P(E₁) = 60% = `60/100`

P(E₂) = 30% = `30/100`

P(E₃) = 10% = `10/100`

Also, given that it was observed that 80% of students of the first group faced severe anxiety and low retention issues, with 70% of the second group and 30% of the third group having the same symptoms.

So, we can write

People with anxiety, and in 1^st group = P(A|E₁) = 80% = `80/100`

People with anxiety, and in 2^nd group = P(A|E₂) = 70% = `70/100`

People with anxiety, and in 3^rd group = P(A|E₃) = 30% = `30/100`

I. Basically we need to find the probability that a student has anxiety:

Now, P(student has anxiety) = P(student in 1^st group) × P(student has anxiety and in 1^st group) + P(student in 2^nd group) × P(student has anxiety and in 2^nd group) + P(student in 3^rd group) × P(student has anxiety and in 3^rd group)

P(A) = P(E₁) × P(A|E₁) + P(E₂) × P(A|E₂) + P(E₃) × P(A|E₃)

= `60/100 xx 80/100 + 30/100 xx 70/100 + 10/100 xx 30/100`

= `6/10 xx 8/10 + 3/10 xx 7/10 + 1/10 xx 3/10`

= `48/100 + 21/100 + 3/100`

= `(48 + 21 + 3)/100`

= `72/100`

= 72%

Thus, 72% students who suffer from anxiety and low retention issues in the class.

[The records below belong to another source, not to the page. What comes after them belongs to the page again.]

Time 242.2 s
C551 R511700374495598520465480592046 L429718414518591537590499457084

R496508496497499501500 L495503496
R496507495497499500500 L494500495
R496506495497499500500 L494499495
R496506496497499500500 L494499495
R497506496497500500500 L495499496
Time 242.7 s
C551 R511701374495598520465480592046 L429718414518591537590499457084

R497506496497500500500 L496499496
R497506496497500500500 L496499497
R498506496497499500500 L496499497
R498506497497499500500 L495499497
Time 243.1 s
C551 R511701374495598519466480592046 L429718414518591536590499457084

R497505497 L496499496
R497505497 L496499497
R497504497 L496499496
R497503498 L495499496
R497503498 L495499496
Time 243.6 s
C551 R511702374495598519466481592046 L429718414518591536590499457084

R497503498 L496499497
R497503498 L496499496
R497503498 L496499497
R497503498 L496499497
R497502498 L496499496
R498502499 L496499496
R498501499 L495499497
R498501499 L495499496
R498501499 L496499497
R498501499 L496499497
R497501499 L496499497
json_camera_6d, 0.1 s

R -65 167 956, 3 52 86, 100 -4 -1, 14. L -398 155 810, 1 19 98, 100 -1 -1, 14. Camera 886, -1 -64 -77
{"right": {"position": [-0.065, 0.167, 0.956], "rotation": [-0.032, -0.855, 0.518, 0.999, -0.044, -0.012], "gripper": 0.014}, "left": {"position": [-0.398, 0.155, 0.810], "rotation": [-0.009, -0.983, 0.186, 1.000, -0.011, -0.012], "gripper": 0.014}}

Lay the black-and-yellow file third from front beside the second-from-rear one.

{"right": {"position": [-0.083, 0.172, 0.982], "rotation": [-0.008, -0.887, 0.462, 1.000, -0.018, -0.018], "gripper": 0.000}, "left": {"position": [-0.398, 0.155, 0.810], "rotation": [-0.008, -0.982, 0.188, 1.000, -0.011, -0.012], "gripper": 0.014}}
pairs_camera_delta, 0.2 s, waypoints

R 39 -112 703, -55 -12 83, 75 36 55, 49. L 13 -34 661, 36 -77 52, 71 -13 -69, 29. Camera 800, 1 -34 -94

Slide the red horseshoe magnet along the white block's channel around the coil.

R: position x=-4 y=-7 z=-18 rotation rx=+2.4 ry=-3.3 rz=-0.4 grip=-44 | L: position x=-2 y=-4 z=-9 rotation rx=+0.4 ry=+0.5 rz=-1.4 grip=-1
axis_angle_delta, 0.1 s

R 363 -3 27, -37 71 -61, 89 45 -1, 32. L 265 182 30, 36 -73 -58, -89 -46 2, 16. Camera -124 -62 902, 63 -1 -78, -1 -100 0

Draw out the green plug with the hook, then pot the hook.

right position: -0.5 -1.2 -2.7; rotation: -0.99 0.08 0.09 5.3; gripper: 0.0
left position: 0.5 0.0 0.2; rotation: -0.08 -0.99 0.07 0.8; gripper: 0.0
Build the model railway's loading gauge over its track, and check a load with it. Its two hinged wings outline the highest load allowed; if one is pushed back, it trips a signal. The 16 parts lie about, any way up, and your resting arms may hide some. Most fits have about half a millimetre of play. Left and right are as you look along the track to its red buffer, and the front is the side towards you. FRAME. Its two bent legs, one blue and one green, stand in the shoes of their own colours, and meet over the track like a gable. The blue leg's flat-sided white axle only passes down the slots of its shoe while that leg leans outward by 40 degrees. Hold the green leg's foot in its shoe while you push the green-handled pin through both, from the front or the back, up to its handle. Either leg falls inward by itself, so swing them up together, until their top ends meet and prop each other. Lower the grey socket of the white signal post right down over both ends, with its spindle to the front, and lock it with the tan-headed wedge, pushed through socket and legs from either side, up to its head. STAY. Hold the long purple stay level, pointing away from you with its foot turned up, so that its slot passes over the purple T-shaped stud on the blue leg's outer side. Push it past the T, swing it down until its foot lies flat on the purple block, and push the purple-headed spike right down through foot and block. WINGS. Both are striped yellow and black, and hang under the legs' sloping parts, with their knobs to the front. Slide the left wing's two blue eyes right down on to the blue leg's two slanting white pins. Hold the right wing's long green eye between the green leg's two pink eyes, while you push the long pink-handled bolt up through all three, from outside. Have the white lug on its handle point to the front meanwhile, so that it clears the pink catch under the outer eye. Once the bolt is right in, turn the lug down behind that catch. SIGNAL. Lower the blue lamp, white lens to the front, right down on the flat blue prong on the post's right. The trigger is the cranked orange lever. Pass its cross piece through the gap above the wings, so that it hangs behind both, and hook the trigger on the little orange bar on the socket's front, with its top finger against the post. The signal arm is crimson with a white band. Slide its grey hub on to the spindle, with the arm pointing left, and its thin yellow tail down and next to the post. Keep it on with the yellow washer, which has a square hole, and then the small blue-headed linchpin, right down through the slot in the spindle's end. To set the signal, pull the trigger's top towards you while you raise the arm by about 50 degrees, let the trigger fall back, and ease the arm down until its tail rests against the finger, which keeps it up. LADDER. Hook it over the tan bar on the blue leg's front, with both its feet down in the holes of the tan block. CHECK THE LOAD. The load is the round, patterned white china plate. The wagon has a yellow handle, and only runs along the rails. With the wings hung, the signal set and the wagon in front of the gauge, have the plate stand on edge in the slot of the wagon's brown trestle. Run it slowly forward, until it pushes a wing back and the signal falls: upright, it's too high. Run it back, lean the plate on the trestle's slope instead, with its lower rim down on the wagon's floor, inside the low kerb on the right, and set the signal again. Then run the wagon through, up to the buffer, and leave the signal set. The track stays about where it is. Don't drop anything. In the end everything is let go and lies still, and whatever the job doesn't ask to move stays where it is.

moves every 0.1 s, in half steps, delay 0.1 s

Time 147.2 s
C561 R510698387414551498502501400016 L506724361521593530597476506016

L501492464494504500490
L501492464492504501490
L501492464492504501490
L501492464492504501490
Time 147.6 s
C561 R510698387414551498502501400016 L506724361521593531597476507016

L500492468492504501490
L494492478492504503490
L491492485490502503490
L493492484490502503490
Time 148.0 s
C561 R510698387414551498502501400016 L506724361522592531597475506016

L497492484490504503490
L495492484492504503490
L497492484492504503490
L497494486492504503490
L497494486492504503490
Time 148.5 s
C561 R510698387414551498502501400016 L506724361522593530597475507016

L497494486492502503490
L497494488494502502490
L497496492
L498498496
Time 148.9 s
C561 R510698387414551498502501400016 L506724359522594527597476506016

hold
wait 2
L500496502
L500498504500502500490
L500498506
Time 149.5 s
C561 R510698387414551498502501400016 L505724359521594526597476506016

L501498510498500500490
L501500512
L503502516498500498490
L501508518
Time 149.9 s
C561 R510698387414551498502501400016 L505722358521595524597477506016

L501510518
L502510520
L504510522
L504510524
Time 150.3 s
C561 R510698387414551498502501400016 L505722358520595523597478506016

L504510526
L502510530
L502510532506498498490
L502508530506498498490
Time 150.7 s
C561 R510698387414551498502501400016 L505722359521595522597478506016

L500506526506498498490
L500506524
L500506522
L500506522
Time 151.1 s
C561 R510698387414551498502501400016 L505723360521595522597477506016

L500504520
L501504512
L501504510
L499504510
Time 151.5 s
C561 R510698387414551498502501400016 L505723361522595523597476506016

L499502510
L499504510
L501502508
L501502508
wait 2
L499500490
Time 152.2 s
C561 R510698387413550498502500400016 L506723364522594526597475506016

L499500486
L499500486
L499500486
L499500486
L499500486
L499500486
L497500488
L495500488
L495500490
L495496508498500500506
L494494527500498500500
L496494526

II. We need to find P(E₁|A):

Using the conditional probability formula:

P(E₁|A) = `(P(E_1 ∩ A))/(P(A))`  ....(1)

Now, we found P(A) in the last part:

For P(E₁ ∩ A), we can also write

P(A|E₁) = `(P(A ∩ E_1))/(P(E_1))`

Putting values:

`80/100 = (P(A ∩ E_1))/(60/100)`

`80/100 xx 60/100` = P(A ∩ E₁)

P(A ∩ E₁) = `80/100 xx 60/100`

P(A ∩ E₁) = `8/10 xx 6/10`

P(A ∩ E₁) = `48/100`

Putting values in (1):

P(E₁|A) = `(P(E_1 ∩ A))/(P(A))`  ....(1)

= `(48/100)/(72/100)`

= `48/72`

= `6/9`

= `2/3`

Thus, required probability is `2/3`.